The Department of Justice (DOJ) directed the Southern District of New York to drop charges against Democratic New York Mayor Eric Adams on Monday, a decision that can help President Donald Trump in his mass deportations operation, according to multiple reports.
Acting Deputy Attorney General Emil Bove called on the U.S. Attorney to dismiss all charges, a DOJ official told NBC News. They are to be dismissed without prejudice and a new U.S. Attorney will review, according to the official. A new attorney has not yet been confirmed.
A motion must be put before a judge by the attorney’s office and be approved, according to the outlet. Prosecutors serving with the Southern District of New York may refused to abide by the DOJ’s decision.

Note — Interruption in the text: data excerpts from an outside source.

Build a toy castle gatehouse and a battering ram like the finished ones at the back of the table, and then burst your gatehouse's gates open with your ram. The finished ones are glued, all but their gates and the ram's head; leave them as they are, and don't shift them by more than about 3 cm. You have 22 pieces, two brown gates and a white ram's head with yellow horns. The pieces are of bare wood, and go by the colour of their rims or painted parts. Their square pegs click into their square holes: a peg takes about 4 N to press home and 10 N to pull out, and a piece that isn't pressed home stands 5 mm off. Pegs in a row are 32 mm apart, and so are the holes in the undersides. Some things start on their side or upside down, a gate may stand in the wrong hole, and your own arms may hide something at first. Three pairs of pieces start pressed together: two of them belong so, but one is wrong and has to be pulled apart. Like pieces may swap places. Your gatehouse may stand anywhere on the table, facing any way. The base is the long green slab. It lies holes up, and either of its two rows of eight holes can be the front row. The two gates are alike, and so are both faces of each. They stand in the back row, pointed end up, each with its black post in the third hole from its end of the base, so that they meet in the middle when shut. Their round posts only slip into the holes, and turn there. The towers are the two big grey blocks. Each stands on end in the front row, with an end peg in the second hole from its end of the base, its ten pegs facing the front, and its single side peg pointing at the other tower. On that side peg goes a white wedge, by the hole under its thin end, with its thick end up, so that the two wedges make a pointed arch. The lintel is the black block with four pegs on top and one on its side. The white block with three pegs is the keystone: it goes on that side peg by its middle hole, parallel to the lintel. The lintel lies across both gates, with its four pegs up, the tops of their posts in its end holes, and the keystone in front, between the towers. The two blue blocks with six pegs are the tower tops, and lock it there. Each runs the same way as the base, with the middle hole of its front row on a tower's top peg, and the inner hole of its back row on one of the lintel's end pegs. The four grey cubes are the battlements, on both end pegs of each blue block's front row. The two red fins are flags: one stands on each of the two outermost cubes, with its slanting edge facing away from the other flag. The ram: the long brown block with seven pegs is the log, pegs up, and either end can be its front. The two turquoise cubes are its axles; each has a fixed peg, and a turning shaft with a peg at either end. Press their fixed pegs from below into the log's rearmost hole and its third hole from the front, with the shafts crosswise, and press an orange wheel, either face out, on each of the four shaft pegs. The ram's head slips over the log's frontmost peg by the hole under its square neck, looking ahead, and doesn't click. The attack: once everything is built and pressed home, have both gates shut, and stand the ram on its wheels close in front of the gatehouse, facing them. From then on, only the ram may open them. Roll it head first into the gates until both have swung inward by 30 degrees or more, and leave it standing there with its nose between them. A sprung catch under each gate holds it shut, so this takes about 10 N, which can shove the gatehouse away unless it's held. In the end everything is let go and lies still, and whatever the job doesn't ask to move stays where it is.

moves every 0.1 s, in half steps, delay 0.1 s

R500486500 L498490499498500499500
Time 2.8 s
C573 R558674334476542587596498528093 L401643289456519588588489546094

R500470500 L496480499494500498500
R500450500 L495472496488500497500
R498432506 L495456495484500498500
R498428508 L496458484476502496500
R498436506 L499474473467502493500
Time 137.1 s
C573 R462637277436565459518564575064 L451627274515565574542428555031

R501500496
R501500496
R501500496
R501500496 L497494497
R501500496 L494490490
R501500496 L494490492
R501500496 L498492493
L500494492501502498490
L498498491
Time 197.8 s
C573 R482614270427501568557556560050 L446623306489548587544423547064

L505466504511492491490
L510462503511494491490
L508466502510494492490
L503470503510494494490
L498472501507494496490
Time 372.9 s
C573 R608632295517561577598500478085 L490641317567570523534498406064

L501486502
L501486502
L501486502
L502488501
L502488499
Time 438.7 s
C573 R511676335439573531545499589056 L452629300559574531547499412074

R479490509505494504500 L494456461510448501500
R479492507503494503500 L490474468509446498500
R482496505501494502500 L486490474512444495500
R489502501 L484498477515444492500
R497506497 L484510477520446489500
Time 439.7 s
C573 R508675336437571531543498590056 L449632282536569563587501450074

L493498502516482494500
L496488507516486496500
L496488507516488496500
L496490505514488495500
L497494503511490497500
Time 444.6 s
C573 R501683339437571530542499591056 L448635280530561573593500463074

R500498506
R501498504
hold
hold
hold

Adams was indicted in September on five federal charges connected to illegal contributions to his 2021 campaign. Trump’s DOJ wants the charges dropped in part because they have “unduly restricted” Adams’ ability to deal with the migration crisis, according to multiple reports. Adams cannot have an active security clearance during the investigation, which the DOJ says makes it extraordinarily difficult for him to coordinate with immigration officials on deportation proceedings, the reports state. (RELATED: Dem Mayor Facing Biden DOJ Indictment Says He’s ‘Looking Forward’ To ‘Partnering’ With Trump Admin)
The pending prosecution has restricted Adams’ ability to “devote full attention and resources to the illegal immigration and violent crime that has escalated under the policies of the prior Administration,” Bove wrote in a letter obtained by The Associated Press.
Bove also wrote that the decision was not meant to call into question the attorneys who brought the case against Adams but that the timing of the charges alongside “more recent actions” by Damian Williams, the attorney who once led the New York office, has “threatened the integrity of the proceedings, including by increasing prejudicial pretrial publicity that risks impacting potential witnesses and the jury pool,” the letter says, according to the AP.
DOJ lawyers met with Adams’ defense lawyers as well as the federal prosecutors bringing the charges against him to discuss the possibility that the case could be dropped, the New York Times reported Jan. 31. Senior DOJ officials had previously been in talks ahead of the meeting with federal prosecutors about dropping the case they had against Adams, the NYT reported on Jan. 29.
Mayor Eric Adams departs from NYPD Commissioner Jessica Tisch’s “State of the NYPD” Address at Cipriani 42nd Street on January 30, 2025 in New York City. The Justice Department is reportedly in talks to drop its corruption case against Mayor Adams. Adams is schedule to stand trial on federal corruption charges on April 21, 2025. (Photo by Michael M. Santiago/Getty Images)
Adams is pleading not guilty to the charges brought against him. The September indictment alleges that Adams “sought and accepted improper valuable benefits, such as luxury international travel, including from wealthy foreign businesspeople and at least one Turkish government official seeking to gain influence over him” for almost ten years.
Adams was charged with one count of wire fraud, two counts of solicitation of a contribution by a foreign national, one count of bribery and another count of “conspiracy to commit wire fraud, federal program bribery, and to receive campaign contributions by foreign nationals,” according to the 57-page indictment.
“As ADAMS’s prominence and power grew, his foreign-national benefactors sought to cash in on their corrupt relationships with him, particularly when, in 2021, it became clear that ADAMS would become New York City’s mayor,” the indictment claims. “ADAMS agreed, providing favorable treatment in exchange for the illicit benefits he received.”